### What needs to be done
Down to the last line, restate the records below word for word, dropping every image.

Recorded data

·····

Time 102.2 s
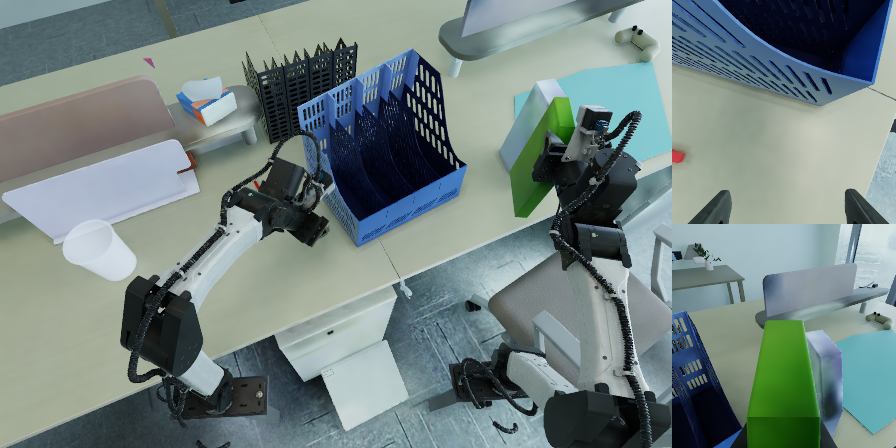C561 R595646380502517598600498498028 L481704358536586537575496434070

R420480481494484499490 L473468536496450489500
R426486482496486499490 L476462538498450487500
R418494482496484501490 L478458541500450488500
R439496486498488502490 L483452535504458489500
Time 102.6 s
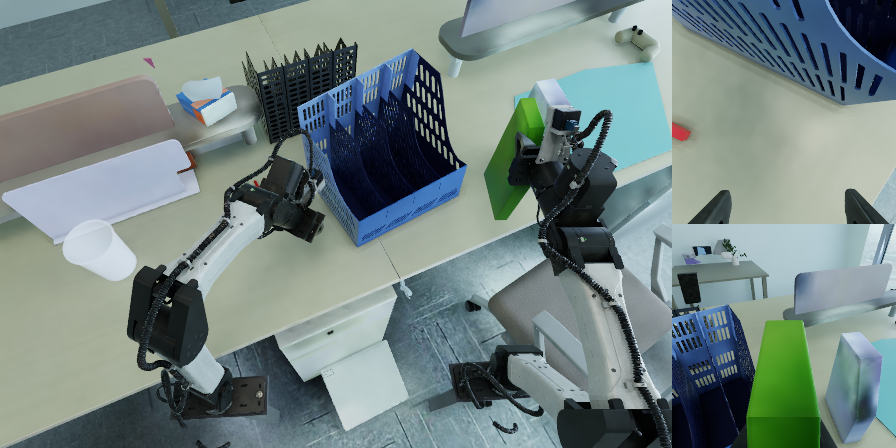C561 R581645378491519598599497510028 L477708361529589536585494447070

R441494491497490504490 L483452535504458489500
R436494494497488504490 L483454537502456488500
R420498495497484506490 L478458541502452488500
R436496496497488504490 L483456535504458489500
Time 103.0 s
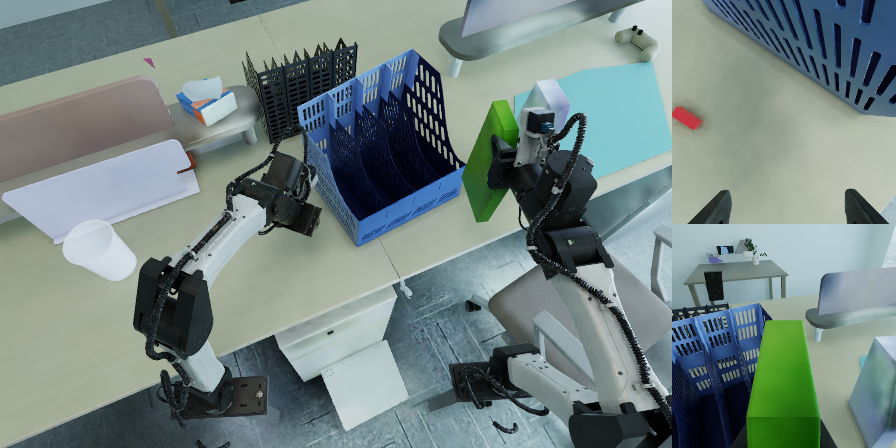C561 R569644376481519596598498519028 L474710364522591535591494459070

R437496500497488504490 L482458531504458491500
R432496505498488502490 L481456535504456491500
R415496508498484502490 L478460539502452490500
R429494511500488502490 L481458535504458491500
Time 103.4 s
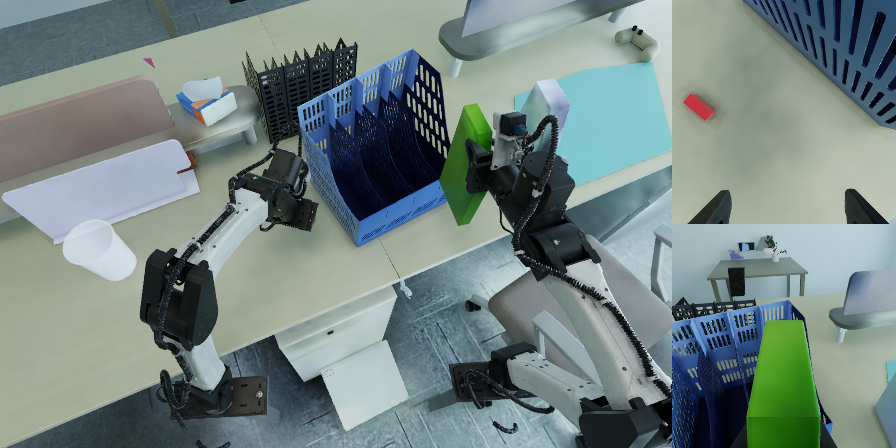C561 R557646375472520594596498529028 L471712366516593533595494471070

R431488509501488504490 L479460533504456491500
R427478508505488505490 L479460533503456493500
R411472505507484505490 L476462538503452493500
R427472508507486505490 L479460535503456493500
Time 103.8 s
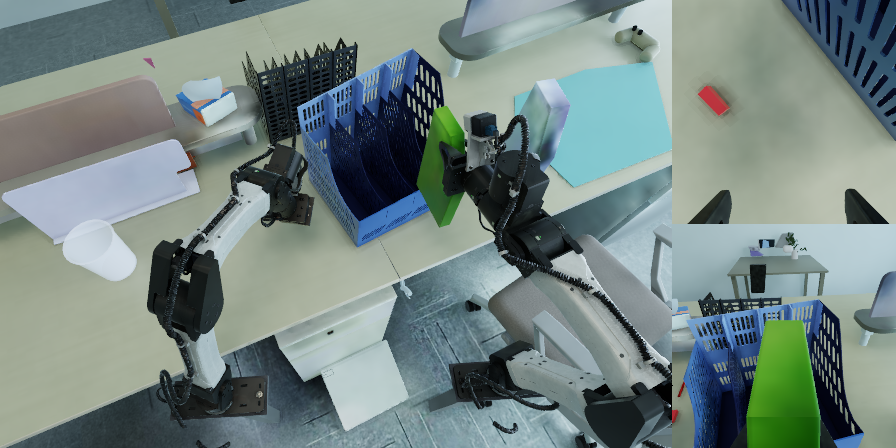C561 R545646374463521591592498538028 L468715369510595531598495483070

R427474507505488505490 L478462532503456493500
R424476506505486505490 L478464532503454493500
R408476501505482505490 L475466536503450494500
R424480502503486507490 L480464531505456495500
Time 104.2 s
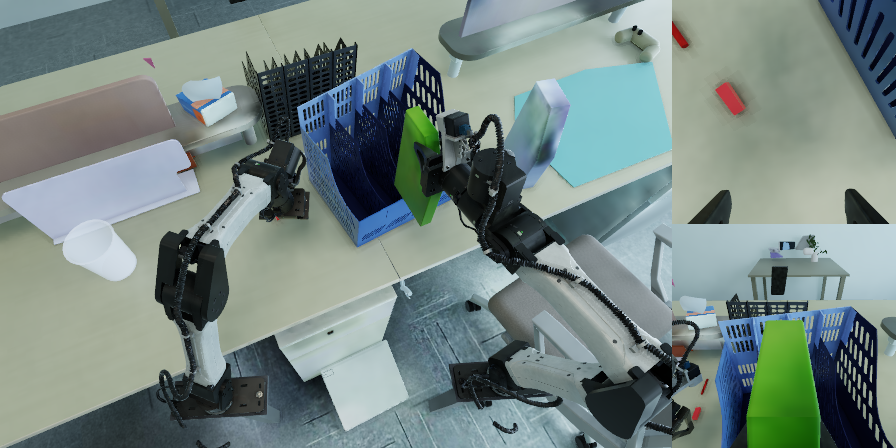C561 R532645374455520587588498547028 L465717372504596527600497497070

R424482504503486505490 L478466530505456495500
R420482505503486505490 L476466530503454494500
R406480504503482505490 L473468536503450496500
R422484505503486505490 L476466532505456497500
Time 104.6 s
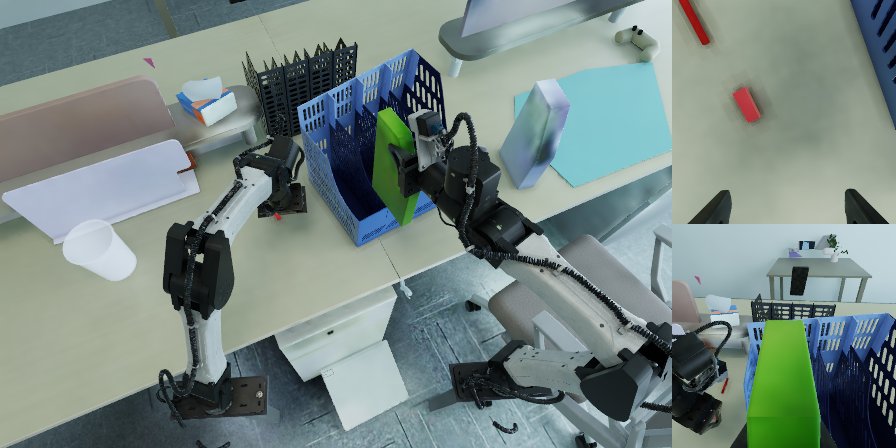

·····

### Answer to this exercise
Time 102.2 s
C561 R595646380502517598600498498028 L481704358536586537575496434070

R420480481494484499490 L473468536496450489500
R426486482496486499490 L476462538498450487500
R418494482496484501490 L478458541500450488500
R439496486498488502490 L483452535504458489500
Time 102.6 s
C561 R581645378491519598599497510028 L477708361529589536585494447070

R441494491497490504490 L483452535504458489500
R436494494497488504490 L483454537502456488500
R420498495497484506490 L478458541502452488500
R436496496497488504490 L483456535504458489500
Time 103.0 s
C561 R569644376481519596598498519028 L474710364522591535591494459070

R437496500497488504490 L482458531504458491500
R432496505498488502490 L481456535504456491500
R415496508498484502490 L478460539502452490500
R429494511500488502490 L481458535504458491500
Time 103.4 s
C561 R557646375472520594596498529028 L471712366516593533595494471070

R431488509501488504490 L479460533504456491500
R427478508505488505490 L479460533503456493500
R411472505507484505490 L476462538503452493500
R427472508507486505490 L479460535503456493500
Time 103.8 s
C561 R545646374463521591592498538028 L468715369510595531598495483070

R427474507505488505490 L478462532503456493500
R424476506505486505490 L478464532503454493500
R408476501505482505490 L475466536503450494500
R424480502503486507490 L480464531505456495500
Time 104.2 s
C561 R532645374455520587588498547028 L465717372504596527600497497070

R424482504503486505490 L478466530505456495500
R420482505503486505490 L476466530503454494500
R406480504503482505490 L473468536503450496500
R422484505503486505490 L476466532505456497500
Time 104.6 s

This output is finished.